Teaching aid 10 includes a first support 12, a second support 14, and a 
third support 16. First support 12 has a top surface 18 and a bottom 
surface 20. A spinal model 22 is mounted on top surface 18 of first 
support 12. Second support 14 underlies first support 12. Second support 
14 has a top surface 26 and a bottom surface 28. A load sensor 30 disposed 
between bottom surface 20 of first support 12 and top surface 26 of second 
support 12. A force exerted upon spinal model 22 to press first support 12 
toward second support 14 is measured by load sensor 30. Third support 16 
underlies second support 14. Third support 16 has a cavity 32 into which 
second support 14 is telescopically received. Telescopic movement of 
second support 14 relative to third support 16 occurs when a force is 
applied to spinal model 22 of first support 12. A plurality of springs 34 
are disposed between bottom surface 28 of second support 14 and cavity 32 
of third support 16 to provide resistance to telescopic movement of second 
support 14 relative to third support 16. A displacement sensor 36 is 
secured to second support 14 and third support 16. The displacement of 
second support 14 relative to third support 16 is recorded by displacement 
sensor 36. Displacement sensor 36 has a male member 38 which moves further 
into a female housing 40 as second support 14 is displaced further into 
cavity 32 of third support 16. Load sensor 30 and displacement sensor 36 
are linked by means of cables 42 and 44, respectively, to a microprocessor 
46. Other optional equipment illustrated in FIG. 1, include a signal 
conditioning unit 48, a power supply and amplifying unit 50, and a display 
monitor 51. Signal conditioning unit 48 places the signals received from 
load sensor 30 into a form acceptable for microprocessor 46. Power supply 
and amplifying unit 50 ensures that all the described components receive 
the necessary power requirements. The form of load sensor 30 which is used 
has two components 52 and 54 and measures the force exerted by component 
52 upon component 54. For orienting the forces vertically, guides 56 are 
provided which extend between first support 12 and second support 14. 

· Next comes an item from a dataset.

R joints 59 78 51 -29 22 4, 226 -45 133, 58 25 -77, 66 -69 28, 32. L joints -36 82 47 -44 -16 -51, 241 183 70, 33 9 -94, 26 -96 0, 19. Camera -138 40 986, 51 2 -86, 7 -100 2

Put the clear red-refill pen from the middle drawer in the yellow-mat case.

The use and operation of teaching aid 10 will now be described with respect 
to FIGS. 1 through 3. Referring to FIG. 2, teaching aid is illustrated in 
a first or initial resting position prior to the application of force by a 
therapist. A therapist exerts a force upon spinal model 22. This force is 
sensed by load sensor 30 and the data is transmitted via cable 42 to 
microprocessor 46. Referring to FIG. 3, the force applied serves to 
compress springs 34 resulting in a displacement of second support 14 
relative to cavity 32 of third support 16. Upon displacement occurring 
male member 38 of displacement sensor 36 extends into female housing 40. 
Referring to FIG. 1, the magnitude of the displacement is sensed by 
displacement sensor 36 and the data is transmitted via cable 44 to 
microprocessor 46. Microprocessor 46 is programmed to receive signals from 
load sensor 30 and displacement sensor 36. The signal from load sensor 30 
is converted into values of displacement and force. Microprocessor 46 then 
compares the values as to the amount of displacement occurring and the 
amount of force being applied to a therapeutics range of values. The 
results of the analysis are then provided in human readable form. In this 
case, display monitor 51 provides a graphic image that demonstrates 
whether the measured values for force and displacement are within the 
therapeutic range. It is preferred that the resistance provided by springs 
34 be variable so as to duplicate varying conditions of spinal stiffness. 
In teaching aid 10, variable resistance is provided by manually adding or 
removing springs from cavity 32 of third support 16. The resistance is in 
direct proportion to the number of springs 34 that are provided. It will 
be apparent that as the system is refined a more sophisticated manner of 
varying resistance can be substituted. 
It will be apparent to one skilled in the art that modifications may be 
made to the illustrated embodiment without departing from the spirit and 
scope of the invention as defined by the claims.